Death is everywhere in Idlib, Syria’s last rebel-held enclave

Death is everywhere in Idlib, Syria’s last rebel-held enclave

İdris Emen – IDLIB

As the Syrian war approaches its ninth year, half of the 22 million population has been displaced and more than six million of them had to leave the country.

In the south of the Idlib province, hundreds of thousands of people were displaced from their homes due to bombings and attacks carried out by the regime.

Due to the attacks, fear has replaced peace in Idlib city center, 40 kilometers from the Cilvegözü border gate in Turkey’s Hatay province.

Anxiety prevails in the city center and people are worried that the regime will move further north.

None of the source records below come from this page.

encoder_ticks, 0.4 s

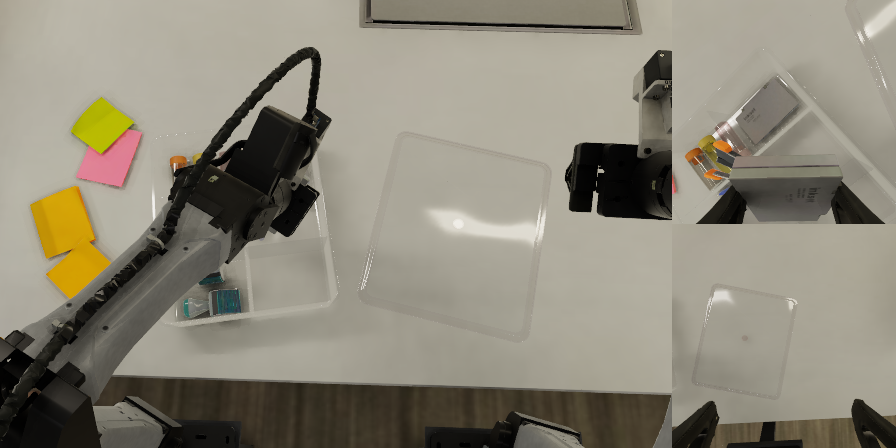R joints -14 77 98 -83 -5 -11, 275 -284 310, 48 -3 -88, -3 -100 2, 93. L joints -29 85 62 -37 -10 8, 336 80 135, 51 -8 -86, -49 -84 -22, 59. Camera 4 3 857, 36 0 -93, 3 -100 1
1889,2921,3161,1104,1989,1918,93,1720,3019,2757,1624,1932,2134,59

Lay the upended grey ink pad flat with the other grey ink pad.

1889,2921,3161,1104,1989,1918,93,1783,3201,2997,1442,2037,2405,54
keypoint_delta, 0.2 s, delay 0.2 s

The biggest victims of this forced migration are children born into the war and who are trying to survive with their families.

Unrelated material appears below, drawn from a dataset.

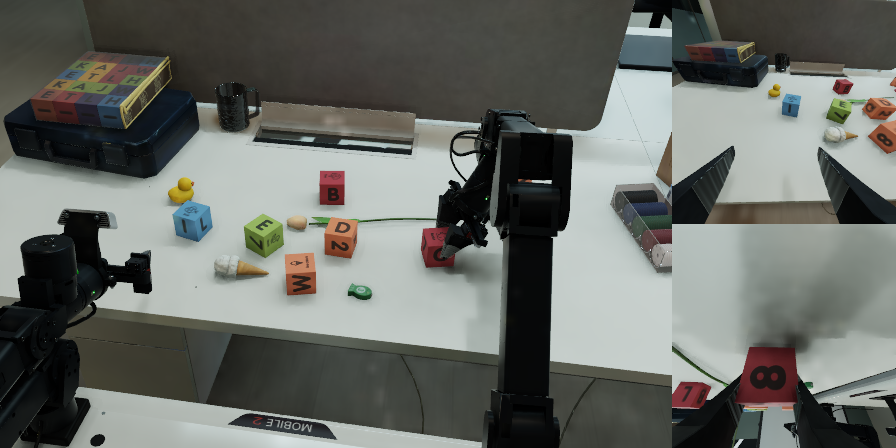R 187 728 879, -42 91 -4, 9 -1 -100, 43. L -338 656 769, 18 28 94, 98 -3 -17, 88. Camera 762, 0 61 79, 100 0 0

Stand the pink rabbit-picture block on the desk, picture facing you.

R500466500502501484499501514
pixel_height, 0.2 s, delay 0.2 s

The people of Idlib are saying they don’t go out in the evenings due to intense regime shelling. But for them, staying at home is not safe either, the bombs can come anytime.

Hürriyet correspondents İdris Emen and Selçuk Şamiloğlu spoke with the residents of Idlib, the last opposition-held enclave in the war-ravaged country.

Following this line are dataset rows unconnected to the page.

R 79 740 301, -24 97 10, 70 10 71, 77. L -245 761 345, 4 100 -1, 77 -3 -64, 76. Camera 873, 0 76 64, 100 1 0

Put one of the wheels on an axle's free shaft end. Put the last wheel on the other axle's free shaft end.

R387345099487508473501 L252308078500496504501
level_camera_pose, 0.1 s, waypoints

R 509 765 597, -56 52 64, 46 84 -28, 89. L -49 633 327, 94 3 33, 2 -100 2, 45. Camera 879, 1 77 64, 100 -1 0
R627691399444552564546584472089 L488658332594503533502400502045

Muhammed Ahmed Ashour says a bomb fell in front of his house while having dinner at home with his family. He said he had barged out of the house with his children, not knowing what exactly to do.


“We were having tea with my family at home at around 10:00 p.m. and a bomb fell onto the house opposite us. Our windows shook and shattered due to the bomb. Our house has become uninhabitable. Our children live in fear. But we don’t know where to go. This is our home,” Ashour explained the fear he had experienced.

Shopping has also come to a halt in Idlib, where people would shop as usual and which was relatively safer than other parts of Syria in the past.

An Idlib shopkeeper says that people do not shop except for their compulsory needs.

“People would shop and try to meet their needs before these latest developments. Now they only shop for essential things. The weather is cold, they buy heating material, clothing and basic food the most. This situation has negatively affected business life,” he adds.


Another shopkeeper, Ahmed Halabi, says prices have risen in Idlib after the last conflicts.

“The purchasing power of the people have decreased. People who migrate buy something to take with them. They mostly buy products such as flour, sugar, rice. We are going through hard times. People have to spend their money carefully,” Halabi says.

Regime forces are said to be 10 kilometers from Idlib city center, and while regime attacks continue in the south of Idlib, it is possible to see the traces of bomb attacks in the city center.

Houses whose windows are destroyed or ruined are the new normality of Idlib.

The mobility that was once on the streets is now gone.

These people, having fled regions whose control passed from opposition forces to the Syrian regime after joint attacks with Russian jets, are on the move again, with a few of their belongings.


Hundreds of vehicles driving out of the province on the Darritazze road to Afrin are drawing our attention.

Locals help open traffic in the area where the road is often blocked due to long queues.

An officer who checks the passing cars says that nearly a thousand families flee a day.

“The people set out to go to Basuta, and from there to Afrin, because of the clashes that started in the Etarib region. Migration started three days ago,” he says.


Hasan Muhammed, who set off with his family, says that he was trying to find a safe place for himself and his children.

“We escaped the conflicts in the Etarib region. With my wife and seven children, we hit the road with a few items we took with us. We have been on the road for seven hours. We have three more hours. We are trying to find a safe place.”